Multiple research questions arise in the aforementioned scenario. One of them is how we can select a (sub)set of ENs and allocate a query. In this paper, we deal with the query allocation problem like in our previous efforts [34,35,36,37]. Queries are reported through streams into QCs where the final allocation takes place. We take into consideration multiple characteristics of queries and ENs and adopt the research presented in [35] to have the basis for our model. We compare the requirements of each query with the ENs’ load and speed of processing and decide if any allocation is efficient. Contrary to our previous research efforts, we propose the use of a probabilistic model that estimates the expected load of each EN and match it against the requirements of queries. The aim of the current paper is to try to support the minimization of latency when starting the processing of every query (we target to ENs exhibiting a low load); a time that affects the total time for providing the final response. The proposed model through the use of statistical methods offers an ordered list of the available ENs and allocates every query to the most appropriate one. Allocations take into consideration the current status of ENs, i.e., their load (the number of queries waiting for processing) and the deadline in which query responses should be provided (e.g., time critical applications could require the final response in ms). The following list reports on the contributions of our work: (i) we provide a modelling process for different types of queries; (ii) we provide an ENs selection scheme based on a probabilistic model; (iii) we provide an extensive experimental evaluation of our scheme. With the current effort, we extend our work in the field focusing on the aforementioned probabilistic approach. Our probabilistic approach is based on the queries-ENs matching process as presented in [35], however, it differs in the following aspects:

  • we do not rely on any stochastic modeling (e.g., the optimal stopping process adopted in [34]), thus, we avoid any complex calculations and reasoning. In that sense, the current scheme relies on the same basis, however, it is a completely different theoretical model;

  • we extend the work in [35] and propose the envisioned probabilistic decision making to detect the appropriate ENs where every query should be allocated. We avoid the complicated processing related to the final matching process of [35] to further reduce the time required for the provision of the final response;

  • we do not adopt any learning model like in [36, 37], thus, we do not have to: (i) rely on specific data to train the model; (ii) spend time for the training process; (iii) be affected by the prediction error.

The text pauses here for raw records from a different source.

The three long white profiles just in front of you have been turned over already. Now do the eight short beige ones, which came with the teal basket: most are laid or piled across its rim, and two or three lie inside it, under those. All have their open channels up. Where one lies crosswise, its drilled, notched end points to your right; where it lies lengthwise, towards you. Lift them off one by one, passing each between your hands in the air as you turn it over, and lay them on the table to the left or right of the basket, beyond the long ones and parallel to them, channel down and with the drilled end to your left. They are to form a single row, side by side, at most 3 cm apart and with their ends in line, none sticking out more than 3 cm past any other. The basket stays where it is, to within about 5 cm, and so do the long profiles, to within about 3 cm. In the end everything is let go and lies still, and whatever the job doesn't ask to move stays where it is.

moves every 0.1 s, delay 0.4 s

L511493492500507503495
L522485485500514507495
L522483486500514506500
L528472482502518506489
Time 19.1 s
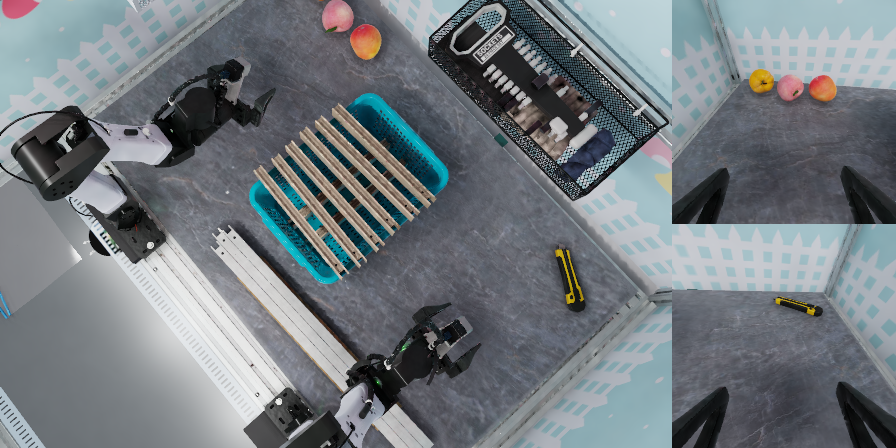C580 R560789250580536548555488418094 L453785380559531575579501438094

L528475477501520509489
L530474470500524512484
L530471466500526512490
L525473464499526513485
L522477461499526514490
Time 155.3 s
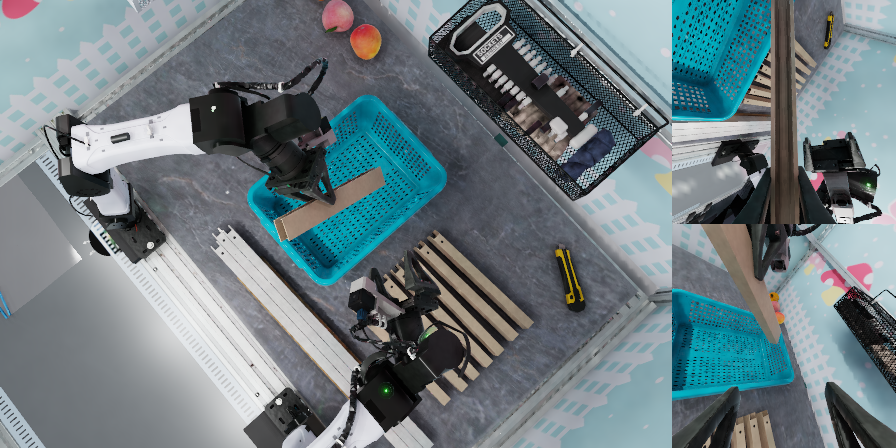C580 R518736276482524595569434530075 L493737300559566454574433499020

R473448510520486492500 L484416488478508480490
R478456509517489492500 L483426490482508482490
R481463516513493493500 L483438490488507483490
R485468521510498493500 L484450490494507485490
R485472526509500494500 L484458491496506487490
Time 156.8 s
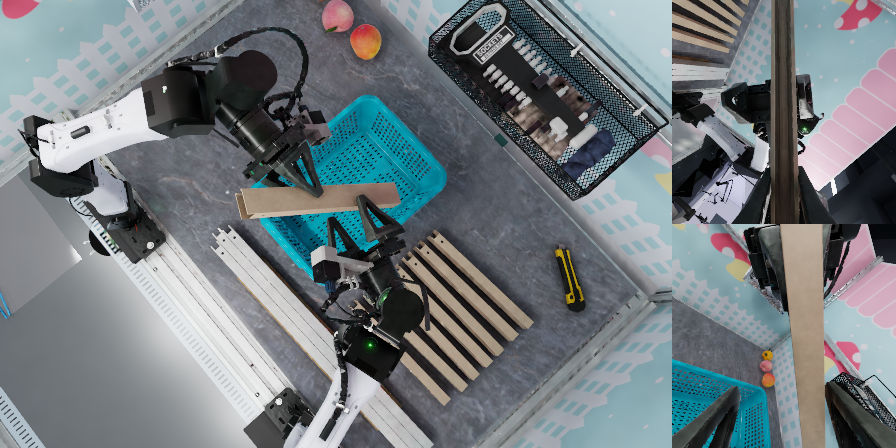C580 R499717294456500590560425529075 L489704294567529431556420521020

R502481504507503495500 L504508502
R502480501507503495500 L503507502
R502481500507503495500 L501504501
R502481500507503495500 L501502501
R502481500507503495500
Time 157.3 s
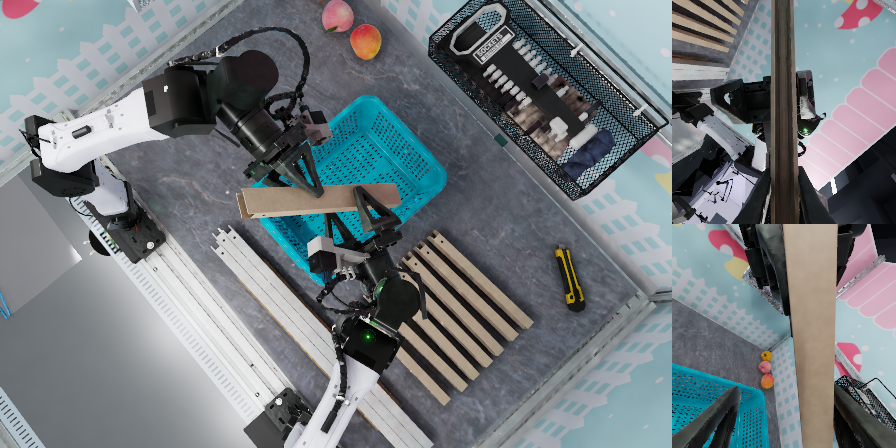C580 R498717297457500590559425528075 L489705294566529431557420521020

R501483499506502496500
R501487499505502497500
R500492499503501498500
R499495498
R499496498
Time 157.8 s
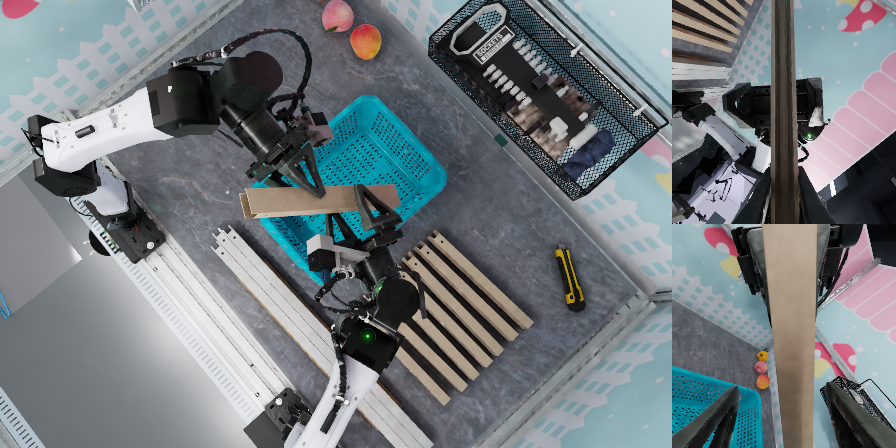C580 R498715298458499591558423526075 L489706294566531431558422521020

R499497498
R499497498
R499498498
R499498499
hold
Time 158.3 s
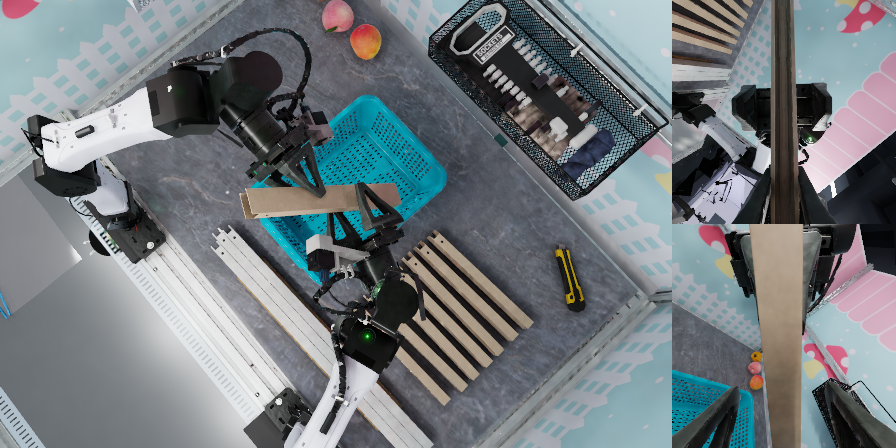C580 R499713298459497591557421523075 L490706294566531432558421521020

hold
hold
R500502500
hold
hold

The paper is organized as follows. Section 2 presents the related work while Sect. 3 discusses the problem under consideration and reports on the characteristics of queries, edge nodes and query processors. Section 4 describes the envisioned allocation process through the adoption of the proposed probabilistic model while Sect. 5 reports on our experimental evaluation. Finally, Sect. 6 concludes our paper by giving insights in our future research directions.

2 Related work

The IoT is characterized by the distributed nature of data collection and processing. The spatio-temporal context of the collected data should play an important role in their processing as any analytics result and decision making should be aligned with these two dimensions. The identified challenges in the domain have to do with the efficient management not only of data but also of the numerous devices. A set of efforts try to reveal opportunities for the management of the distributed nodes/data present in IoT. Dragon [33] focuses on the efficient identification of nodes that can reply to user requests based on static criteria, i.e., criteria describing nodes themselves or their data. The most significant challenge is to have a view on nodes’ characteristics as well as the statistics of the available data. However, IoT and edge nodes may exhibit different characteristics not only in the hardware but also in the software (e.g., their middleware). In [27], the authors propose a Distributed Data Service (DDS) supporting functionalities for collecting and processing data. The main target is to enable multiple and distinct IoT middleware systems to share common data services, thus, to cover interoperability issues.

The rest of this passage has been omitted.